€47 Billion Down, Several Hundred Billion More To Go: Europe's Monetization Is Just Warming Up
The world's undisputed monetization grossmaster (Electronic Liability Outsourcing rating of around 1.8 trillion), representing Wall Street, the Federal Reserve, may be about to see some stiff championship title competition from the little Central Bank that could - the ECB, in a blitz (and very much blind) game of quantitative easing. In a speech, that not too surprisingly missed all the main wires earlier, Fitch head of sovereign ratings, Brian Coulton, warned a banking conference, in discussing the ECB's monetization activity to-date, that "there has been an unwillingness to follow through, and markets are going to want to see the ECB's money. It will require hundreds of billions in my opinion." Which means that Bob Pisani will report on many "extremely successful" Spanish bond auctions over the next year or so, as the ECB buys up every single primary issuance not just out of Madrid, but every single country in Europe, where the non-subsidized (i.e. private) capital markets are now officially dead. Courtesy of Greece, and the fatal decision to bail it out, the Eurozone will one day be described in textbooks as the greatest ponzi scheme ever created (or, at worst, joint in first place by the Fed).

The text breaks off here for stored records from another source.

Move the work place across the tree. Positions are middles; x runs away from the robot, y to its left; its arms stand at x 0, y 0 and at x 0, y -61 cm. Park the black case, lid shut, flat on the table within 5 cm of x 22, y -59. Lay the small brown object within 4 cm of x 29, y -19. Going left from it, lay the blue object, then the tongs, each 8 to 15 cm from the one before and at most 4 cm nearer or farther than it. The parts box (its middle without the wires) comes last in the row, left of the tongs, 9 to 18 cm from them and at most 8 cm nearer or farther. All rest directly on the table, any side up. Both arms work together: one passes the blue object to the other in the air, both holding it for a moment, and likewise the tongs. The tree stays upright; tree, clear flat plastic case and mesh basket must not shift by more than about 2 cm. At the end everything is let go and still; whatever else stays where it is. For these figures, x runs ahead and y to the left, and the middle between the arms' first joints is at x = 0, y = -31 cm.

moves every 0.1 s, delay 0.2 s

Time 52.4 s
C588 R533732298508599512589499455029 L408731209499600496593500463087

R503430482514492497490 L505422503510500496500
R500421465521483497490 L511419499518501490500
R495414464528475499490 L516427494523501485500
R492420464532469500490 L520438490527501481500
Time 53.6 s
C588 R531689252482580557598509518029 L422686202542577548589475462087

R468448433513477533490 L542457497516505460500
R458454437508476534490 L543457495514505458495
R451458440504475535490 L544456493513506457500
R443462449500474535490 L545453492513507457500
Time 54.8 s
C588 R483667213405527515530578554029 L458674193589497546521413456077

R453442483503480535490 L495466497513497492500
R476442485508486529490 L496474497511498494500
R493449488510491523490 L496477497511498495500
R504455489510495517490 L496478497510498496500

And since the Fed will never stand idly by and watch as Europe's manufacturing sector actually has someone to export to, courtesy of the 0.97 EURUSD that BNP wrote about earlier, he will rerereraise his quintuple all in, and announce the $5 trillion or so in QE that Bob Janjuah discussed previously.
The Telegraph adds some additional detail in this pursuit to the teleological Keynesian bottom:
The gross inexperience of the ECB is even being lamented by European financial analysts:The ECB agreed to start buying Greek, Portuguese, and Irish bonds in April to help buttress the EU's `shock and awe' package, known as the European Financial Stability Facility. Total purchases so far have been €47bn (£39bn).
It has focused its firepower on Greece, mopping up some €25bn of government bonds. This has prevented a collapse of the Greek debt market but at the high political price of letting banks and funds dump their holdings onto the EU taxpayer.
ECB council member Jose Manuel Gonzalez-Paramo said it was "not entirely correct" to assume that the ECB was the sole buyer of the debt. "We will continue buying bonds until the situation has stabilized," he said.
The Bundesbank is reportedly irked that French banks have led the rush to the exits while German banks have stuck by a gentleman's agreement to keep their Greek assets. The ECB's council insists that it has "sterilized" all purchases, offering no net stimulus. In effect, the ECB has done little to offset severe fiscal tightening by some eurozone states, and as the M3 money supply contracts.
And for all those counting down the days to the Mayan TEOTWAWKI, the catalytic event may in fact emerge out of the old continent:Silvio Peruzzo from RBS said the auction does little to help Spanish banks and firms that have been frozen out the debt markets and face a funding crunch.
"The ECB needs to act before contagion becomes endemic. Spain's banking system in at the heart of an ice-storm and there is a risk of 'sudden stop' if they can't roll over debt. We expect intervention, probably in covered bonds," he said.
David Owen from Jefferies Fixed Income said the eurozone may start contracting again in the second half of the year. He said the "core problem" haunting the European debt markets is that investors have little faith in the EU strategy of forcing states to carry out draconian cuts in the middle of a recession.
Mr Owen said these countries need sustained growth to claw their way out of debt-deflation traps, and that will require fully-fledged quantitiatve easing by the ECB, and drastic currency depreciation. "If the euro falls to parity or down to 80 cents against the dollar, we would start to see a solution," he said.
At this point the course before the ECB is certain: sooner or later the bank will have to go all in on monetization, and pray that its intervention is more successful than that of the SNB in the CHF market. Which only leaves the Bernanke wildcard - the Princetonian is still biding his time, knowing that the ECB will be forced to take the next step, yet comforted that the world still thinks that the dollar is a reserve currency. Alas, he may be a little confused here, as confirmed by his recent remarks highlighting his "misunderstanding" of the acrobatics in the price of gold. Should more and more investors shift their assets to gold before the time of the next QE iteration announcement, at the end of the day, it may just end up being Europe that outwits the "smartest" nouveau-Ponziers in the room. Which really wouldn't be all that surprising: after all Europe has been learning from (failed) monetization and devaluation attempts going all the way back to the Romans, while the Fed has not even been around for a hundred years.Fitch said European banks must refinance nearly €2 trillion of long-term debt by the end of 2012 in an unfriendly market. "There's an awful lot of debt coming due in 2011 and 2012, and that is becoming a concern," said Bridget Gandy, the agency's banking expert.
The endspiel in the blind blitz will be one to watch.